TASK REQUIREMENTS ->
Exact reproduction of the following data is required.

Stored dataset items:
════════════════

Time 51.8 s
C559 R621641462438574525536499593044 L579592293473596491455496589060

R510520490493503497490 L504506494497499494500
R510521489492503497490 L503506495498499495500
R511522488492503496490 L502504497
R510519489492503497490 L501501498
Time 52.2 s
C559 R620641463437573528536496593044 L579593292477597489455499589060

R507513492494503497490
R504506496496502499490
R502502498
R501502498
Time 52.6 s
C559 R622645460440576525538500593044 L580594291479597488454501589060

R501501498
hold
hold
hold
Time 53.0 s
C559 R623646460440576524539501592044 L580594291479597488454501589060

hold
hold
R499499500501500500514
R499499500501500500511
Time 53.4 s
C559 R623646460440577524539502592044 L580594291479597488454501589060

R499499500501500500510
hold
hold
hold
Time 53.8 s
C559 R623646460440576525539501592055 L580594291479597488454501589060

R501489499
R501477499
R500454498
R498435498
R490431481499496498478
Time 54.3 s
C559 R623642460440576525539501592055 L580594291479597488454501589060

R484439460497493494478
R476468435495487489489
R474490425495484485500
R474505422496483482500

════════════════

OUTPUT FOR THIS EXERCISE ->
Time 51.8 s
C559 R621641462438574525536499593044 L579592293473596491455496589060

R510520490493503497490 L504506494497499494500
R510521489492503497490 L503506495498499495500
R511522488492503496490 L502504497
R510519489492503497490 L501501498
Time 52.2 s
C559 R620641463437573528536496593044 L579593292477597489455499589060

R507513492494503497490
R504506496496502499490
R502502498
R501502498
Time 52.6 s
C559 R622645460440576525538500593044 L580594291479597488454501589060

R501501498
hold
hold
hold
Time 53.0 s
C559 R623646460440576524539501592044 L580594291479597488454501589060

hold
hold
R499499500501500500514
R499499500501500500511
Time 53.4 s
C559 R623646460440577524539502592044 L580594291479597488454501589060

R499499500501500500510
hold
hold
hold
Time 53.8 s
C559 R623646460440576525539501592055 L580594291479597488454501589060

R501489499
R501477499
R500454498
R498435498
R490431481499496498478
Time 54.3 s
C559 R623642460440576525539501592055 L580594291479597488454501589060

R484439460497493494478
R476468435495487489489
R474490425495484485500
R474505422496483482500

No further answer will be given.